Which is more likely? That past behavior is an indication of future behavior, or that they because they could be eliminated from being found out it’s unlikely they’d do that thing. (By the way it’s also likely they’d are eliminated if they dont train their data with every advantage over their competitors possible). So I think it’s naive to think the incentives reward not doing the malicious thing now.
I would think they are not but Alex Karp CEO of Palantir seems to imply that they are:
https://youtu.be/0A3sGymV6kY?si=ti7uSZtYqJ3vKpGM
I found it a little shocking TBH
Alex Karp says a lot of things
Are we talking about the company sending back private information through its client to « fight » model distillation?
Yes.
Enterprise contracts are checked and agreed by lawyers. The contract states no training.
If the provider fucks up, there are actual monetary damages defined for breach of contract.
It's an unenforceable clause. The affected party has no means to prove that a breach has happened.
They could use an agent to summarise the source material, and then train models on those summaries, and claim that some sort of clean-room training has happened?
You've been to too many meetings with PMs and directors saying "An agent could very easily do this"
> if you use the coding plans they train in return.
No, you have to opt-in to that. There's a privacy toggle on account settings.
For OpenAI, you have to use the Enterprise plan at API pricing in order for them not to train on your data.
Source: https://chatgpt.com/codex/pricing/?type=team
Yes, my comment only applies to Claude - I have no knowledge of OpenAI policy.
I think the risk of not doing is more existential than doing so and getting caught. Wouldn’t you agree?
Edit: And the point of the poster is they have already demonstrated a track record of lying and misconduct, so how can you trust their word now? What have they done to show you they have taken responsibility for past actions and changed?
lmao, wasn't xAI caught doing this recently? moreover at least moonshot is being honest about it.
they train on your requests by paraphrasing them (which means rewriting them but keeping all the saliency) and removing their association with you
i don't know why this is so controversial, their terms are written to perfectly fit this training regime
if you are using bedrock, until very recently, they didn't see your requests and could not paraphrase. but too many people were using bedrock for too much stuff they wanted to see. so that's why the terms for bedrock changed for fable 5. this was the core of the palantir / defense dept drama with anthropic.

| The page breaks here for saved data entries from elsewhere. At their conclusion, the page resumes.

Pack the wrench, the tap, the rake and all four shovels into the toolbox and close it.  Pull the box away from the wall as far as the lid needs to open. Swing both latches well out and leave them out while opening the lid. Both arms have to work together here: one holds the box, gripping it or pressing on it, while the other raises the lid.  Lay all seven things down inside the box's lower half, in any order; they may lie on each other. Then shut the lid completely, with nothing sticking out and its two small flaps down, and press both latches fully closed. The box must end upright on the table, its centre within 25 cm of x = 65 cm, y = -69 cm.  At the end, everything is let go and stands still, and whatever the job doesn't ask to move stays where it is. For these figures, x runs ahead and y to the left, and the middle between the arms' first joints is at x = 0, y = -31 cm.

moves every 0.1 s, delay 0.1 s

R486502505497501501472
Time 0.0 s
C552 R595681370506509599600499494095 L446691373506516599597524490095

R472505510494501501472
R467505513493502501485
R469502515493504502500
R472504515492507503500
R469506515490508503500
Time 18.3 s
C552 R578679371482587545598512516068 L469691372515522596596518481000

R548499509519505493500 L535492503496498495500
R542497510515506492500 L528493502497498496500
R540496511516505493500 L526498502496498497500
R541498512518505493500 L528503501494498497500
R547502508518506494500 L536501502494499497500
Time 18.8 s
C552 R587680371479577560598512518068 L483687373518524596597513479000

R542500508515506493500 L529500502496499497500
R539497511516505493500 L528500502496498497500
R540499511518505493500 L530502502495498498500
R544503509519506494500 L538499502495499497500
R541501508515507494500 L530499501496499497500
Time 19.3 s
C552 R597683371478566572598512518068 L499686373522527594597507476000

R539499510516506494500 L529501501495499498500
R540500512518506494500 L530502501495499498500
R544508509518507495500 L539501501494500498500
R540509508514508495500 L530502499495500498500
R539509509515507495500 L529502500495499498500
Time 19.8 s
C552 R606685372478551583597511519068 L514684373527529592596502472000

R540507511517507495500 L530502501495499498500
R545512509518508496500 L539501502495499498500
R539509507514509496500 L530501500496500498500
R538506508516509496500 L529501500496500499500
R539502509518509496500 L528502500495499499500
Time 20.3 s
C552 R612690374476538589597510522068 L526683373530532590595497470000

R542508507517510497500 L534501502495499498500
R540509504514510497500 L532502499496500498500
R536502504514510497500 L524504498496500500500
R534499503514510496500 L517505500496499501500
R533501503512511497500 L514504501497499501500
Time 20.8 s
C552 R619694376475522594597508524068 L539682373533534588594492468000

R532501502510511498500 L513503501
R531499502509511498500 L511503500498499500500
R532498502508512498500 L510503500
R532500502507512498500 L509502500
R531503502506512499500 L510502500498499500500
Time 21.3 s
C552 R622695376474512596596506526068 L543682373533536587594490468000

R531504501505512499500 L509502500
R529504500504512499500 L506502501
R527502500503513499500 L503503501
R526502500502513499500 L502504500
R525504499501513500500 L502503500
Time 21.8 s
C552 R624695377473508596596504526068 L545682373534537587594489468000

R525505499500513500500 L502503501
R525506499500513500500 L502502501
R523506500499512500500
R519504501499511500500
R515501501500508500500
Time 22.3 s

Anthropic constantly uses dark patterns to steal training data from customers (like the “how is claude doing” spam, data retention loosening when the safeguards false positive, etc).
How is that a dark pattern? What is the light pattern for getting feedback from users?
There are multiple ways to use feedback. Personally I would often be fine with actual human reading my feedback, taking in account the points I made and evaluating how it should affect their feature development and future roadmap.
Now what I would expect AI companies to do is to take things which were submitted as feedback and pretty much adding to training:
"Do more of this: <copy of the whole response which was flagged as good in feedback>"
"Do less of this: <copy of the whole response which was flagged as bad in feedback>"
It's paraphrased, but the point is that they will most likely use it more-or-less as-is and thus whatever is in there will be part of the model's training set rather than someone picking up the parts from response that are important and only including them (which happens with traditional feedback).